Product management proof

Backlog Management Under Runway Pressure

I managed Pier's backlog by tying work to decision value: product evidence, customer learning, pilot readiness, value-map truth, and commitment confidence.

  • Backlog management
  • Prioritization
  • Scope control
  • Decision design

Problem

Pier had more plausible work than capacity, and limited runway made activity volume less useful than better allocation.

What I owned

I used ranked assumptions, product evidence requests, kill / continue / double-down decisions, and explicit cut rules to keep work tied to the next real decision.

Result

The backlog reflected the company's actual risk instead of becoming a neutral list of useful tasks.

Internal planning records and founder context have been summarized for public use.

The situation

Pier had more possible work than capacity, and runway was limited. That made backlog management a strategic problem, not an administrative one.

The question was not whether a task was useful. Many tasks were useful. The question was whether the work changed what the team could decide, ship, validate, or trust next.

That is the uncomfortable part of prioritization under pressure: useful work still has to lose when it does not change the next commitment.

The approach

The operating rule I used was simple: better allocation, not more activity. Work had to change a real decision. Did it reduce the most important uncertainty? Did it produce product evidence Brandon could build from? Did it create customer or investor signal David could use? Did it improve pilot readiness, customer learning, value-map truth, or commitment confidence?

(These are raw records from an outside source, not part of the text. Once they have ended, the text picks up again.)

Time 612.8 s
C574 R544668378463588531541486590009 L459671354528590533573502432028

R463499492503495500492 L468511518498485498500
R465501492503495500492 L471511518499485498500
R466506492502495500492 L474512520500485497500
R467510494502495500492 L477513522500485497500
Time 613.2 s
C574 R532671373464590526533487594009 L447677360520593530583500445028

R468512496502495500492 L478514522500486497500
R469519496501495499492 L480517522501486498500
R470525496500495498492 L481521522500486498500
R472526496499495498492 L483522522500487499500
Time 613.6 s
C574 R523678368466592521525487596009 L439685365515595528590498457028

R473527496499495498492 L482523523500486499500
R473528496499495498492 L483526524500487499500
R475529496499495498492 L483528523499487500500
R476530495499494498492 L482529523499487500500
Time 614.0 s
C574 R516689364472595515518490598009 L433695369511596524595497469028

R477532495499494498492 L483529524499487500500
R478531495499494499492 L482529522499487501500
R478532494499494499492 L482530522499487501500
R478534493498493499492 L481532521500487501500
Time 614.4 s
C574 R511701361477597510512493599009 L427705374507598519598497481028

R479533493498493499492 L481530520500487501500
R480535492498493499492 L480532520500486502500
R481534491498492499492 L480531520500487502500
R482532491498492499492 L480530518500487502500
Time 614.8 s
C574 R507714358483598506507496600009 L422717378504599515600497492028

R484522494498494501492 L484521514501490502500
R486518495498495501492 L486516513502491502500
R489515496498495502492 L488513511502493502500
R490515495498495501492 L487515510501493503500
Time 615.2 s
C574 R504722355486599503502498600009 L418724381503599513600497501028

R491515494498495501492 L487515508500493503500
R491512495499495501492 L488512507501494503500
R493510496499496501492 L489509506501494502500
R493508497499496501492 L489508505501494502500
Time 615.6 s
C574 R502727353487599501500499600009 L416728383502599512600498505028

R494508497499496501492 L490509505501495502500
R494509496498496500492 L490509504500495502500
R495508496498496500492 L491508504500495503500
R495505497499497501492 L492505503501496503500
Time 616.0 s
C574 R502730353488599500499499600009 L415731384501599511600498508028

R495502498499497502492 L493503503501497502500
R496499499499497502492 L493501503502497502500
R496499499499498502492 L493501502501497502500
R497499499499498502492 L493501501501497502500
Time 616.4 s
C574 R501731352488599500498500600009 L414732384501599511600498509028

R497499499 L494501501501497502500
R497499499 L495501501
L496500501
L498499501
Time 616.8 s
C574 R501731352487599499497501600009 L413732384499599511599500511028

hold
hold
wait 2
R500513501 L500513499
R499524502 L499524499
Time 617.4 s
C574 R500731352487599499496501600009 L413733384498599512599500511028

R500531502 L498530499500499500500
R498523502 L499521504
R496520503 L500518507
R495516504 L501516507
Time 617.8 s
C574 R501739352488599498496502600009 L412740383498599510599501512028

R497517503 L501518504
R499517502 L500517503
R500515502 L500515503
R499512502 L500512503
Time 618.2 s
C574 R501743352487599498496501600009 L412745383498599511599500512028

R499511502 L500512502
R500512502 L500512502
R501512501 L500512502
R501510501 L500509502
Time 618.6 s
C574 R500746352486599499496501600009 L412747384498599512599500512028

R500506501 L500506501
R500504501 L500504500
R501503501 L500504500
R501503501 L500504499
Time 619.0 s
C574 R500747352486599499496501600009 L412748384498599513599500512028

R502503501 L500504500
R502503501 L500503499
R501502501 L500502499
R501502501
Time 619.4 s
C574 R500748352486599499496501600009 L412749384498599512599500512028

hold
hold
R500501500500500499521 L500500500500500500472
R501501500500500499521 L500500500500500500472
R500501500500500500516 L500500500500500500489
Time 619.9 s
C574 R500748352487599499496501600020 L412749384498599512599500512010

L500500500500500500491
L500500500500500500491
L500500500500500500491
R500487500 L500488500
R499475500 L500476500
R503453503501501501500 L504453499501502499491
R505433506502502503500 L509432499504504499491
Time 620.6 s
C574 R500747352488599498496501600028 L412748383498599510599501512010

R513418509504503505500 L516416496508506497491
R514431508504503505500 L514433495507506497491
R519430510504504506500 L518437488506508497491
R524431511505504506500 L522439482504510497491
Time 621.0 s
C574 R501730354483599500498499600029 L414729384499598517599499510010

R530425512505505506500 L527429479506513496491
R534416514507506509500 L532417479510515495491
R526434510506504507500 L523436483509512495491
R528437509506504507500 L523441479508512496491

If not, it had to move down the list, even if it looked reasonable.

Sometimes direct customer validation mattered more than acquisition infrastructure. Sometimes pilot communication and value-map truth mattered more than broader ideation. Sometimes plausible automation work had to be named as the first cut if the week overloaded.

What I built

  • ranked assumptions
  • priority product evidence requests
  • dated kill / continue / double-down decision points
  • sprint cut rules for overloaded weeks
  • a backlog habit centered on decision value instead of task volume

Why it matters

In search mode, the backlog is a model of uncertainty. A task is high priority only if it changes the next commitment, customer outcome, product truth, or learning loop.

The point was not to keep the backlog tidy. It was to make the backlog reflect the company’s actual risk.

Result

The team had a clearer way to protect the work that mattered most under runway, customer, product-readiness, and capital pressure.

What I learned

Backlog management is not tidiness. It is deciding which uncertainty deserves the next hour.